[Transformer]#1 Attention

Attention class

init method

class SelfAttention(nn.Module):
  def __init__(self, input_size, hidden_size, num_head, mask_value=0):
    super().__init__()
    self.input_size = input_size
    self.hidden_size = hidden_size
    self.qkv = nn.Linear(self.input_size, self.hidden_size * 3)
    self.out_proj = nn.Linear(self.hidden_size, self.input_size)
    self.mask_value = mask_value
    self.num_head = num_head
    assert self.hidden_size % self.num_head == 0
    self.dim_per_head = self.hidden_size // self.num_head

forward method

this method can be divided into two parts
1st : getting QKV vectors from a given input vectors
2nd : calculating attention values from QKV

forward method of self_attention

  def forward(self, x, mask=None):
    if mask is None:
      mask = torch.ones([x.shape[0], x.shape[1], x.shape[1]])

    head_repeated_mask = mask.unsqueeze(1).repeat(1, self.num_head, 1, 1).reshape(-1, mask.shape[1], mask.shape[2]) # [N * num_head, T, T]
    queries, keys, values = self._get_qkv(x) # [N, T, Cn]
    queries = self._get_multihead_split(queries) # [N * num_head, T, Cn // num_head]
    keys = self._get_multihead_split(keys)
    values = self._get_multihead_split(values)

    att_score = self._get_multiheaded_att_score(keys, queries)
    att_score /= keys.shape[-1] ** 0.5
    att_weight = self._get_masked_softmax(att_score, head_repeated_mask) # [N * num_head, T, T]
    value_with_att = self._get_weighted_sum(values, att_weight) # [N * num_head, T, Cn // num_head]
    value_with_att = self._get_multihead_concat(value_with_att) # [N, T, Cn]
    output = self.out_proj(value_with_att) # [N, T, C]

    return output

forward method of cross_attention

  def forward(self, q_seq, kv_seq, mask=None):
    '''
    Arguments:
      q_seq (torch.Tensor): Sequence to be used for query
      kv_seq (torch.Tensor): Sequence to be used for key and value
      mask (torch.Tensor): Masking tensor. If the mask value is 0, the attention weight has to be zero. Shape: [N, Ty, Tx]

    Outs:
      output (torch.Tensor): Output of cross attention. Shape: [N, Tx, C]
    '''
    if mask is None:
      mask = torch.ones([q_seq.shape[0], kv_seq.shape[1], q_seq.shape[1]])

    # get cross attention score
    head_repeated_mask = mask.unsqueeze(1).repeat(1, self.num_head, 1, 1).reshape(-1, mask.shape[1], mask.shape[2]) # [N * num_head, T, T]
    queries, _, _ = self._get_qkv(q_seq) # [N, T, Cn]
    queries = self._get_multihead_split(queries) # [N * num_head, T, Cn // num_head]
    _, keys, values = self._get_qkv(kv_seq) # [N, T, Cn]
    keys = self._get_multihead_split(keys) # [N * num_head, T, Cn // num_head]
    values = self._get_multihead_split(values) # [N * num_head, T, Cn // num_head]

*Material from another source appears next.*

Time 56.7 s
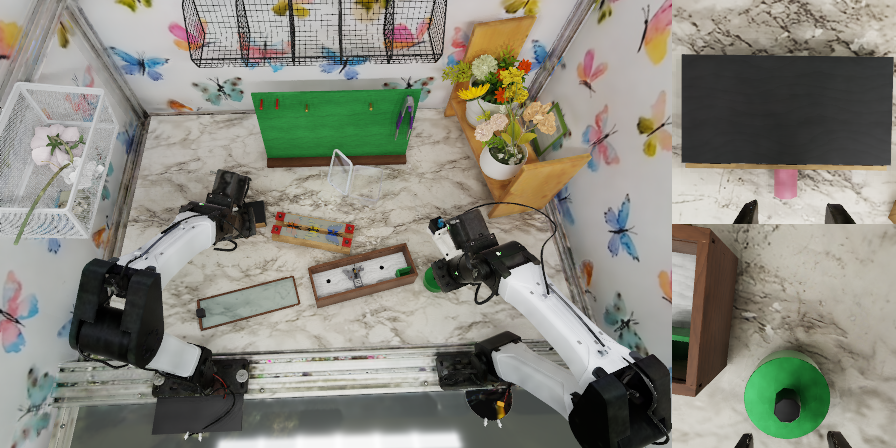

    att_score = self._get_multiheaded_att_score(keys, queries)
    att_score /= keys.shape[-1] ** 0.5
    att_weight = self._get_masked_softmax(att_score, head_repeated_mask) # [N * num_head, T, T]
    value_with_att = self._get_weighted_sum(values, att_weight) # [N * num_head, T, Cn // num_head]
    value_with_att = self._get_multihead_concat(value_with_att) # [N, T, Cn]
    output = self.out_proj(value_with_att) # [N, T, C]

    return output

1st step : getting QKV vectors from a given input vectors

example of total splitting made for self-attention

how multi-head splitting works

remember! batch-wise + token-wise multiplication is proceeded so there are 1 on 1 matches between each queries and keys.
Indeed, when you split the input embeddings into multiple heads, each head will have a lower-dimensional representation (for example, 32 divided by 8 would result in 4 dimensions for each head). The key point here is that this lower-dimensional representation allows each head to focus on different aspects or perspectives of the input.

normalization

In high dimensional spaces, the dot product can have large or small values depending on the dimensionality. To mitigate the issue of extremely large or small values, we divide the dot product by the square root of the key dimension (the size of the key vector). This normalization step ensures that the attention scores remain stable and avoid overpowering other parts of the model, such as the softmax operation.

see the following cases

query : [1, 2, 3, 4, 5, 6]
key : [1, 2, 3, 4, 5, 6]

query_mh2 : [1, 2, 3], [4, 5, 6]
query_mh3 : [1, 2], [3, 4], [5, 6]

key_mh2 : [1, 2, 3], [4, 5, 6]
key_mh3 : [1, 2], [3, 4], [5, 6]

# normalized attention values
attention_mh2 : (1 + 4 + 9) / square_root(3)
attention_mh3 : (1 + 4) / square_root(2)

why normalization with square_root? not norm

1. Simplicity: Dividing by the square root of d_k is computationally simpler than computing the norm and normalizing with it.
2. Consistency: Normalizing with the square root of d_k provides a more consistent scaling effect. When using the norm, the scaling could change drastically depending on the specific values in the vector, while using the square root of d_k ensures a consistent scaling factor.
3. Improved Gradient Flow: Using the square root of d_k for normalization helps stabilize gradients by preventing overly large and small values in the dot products during training.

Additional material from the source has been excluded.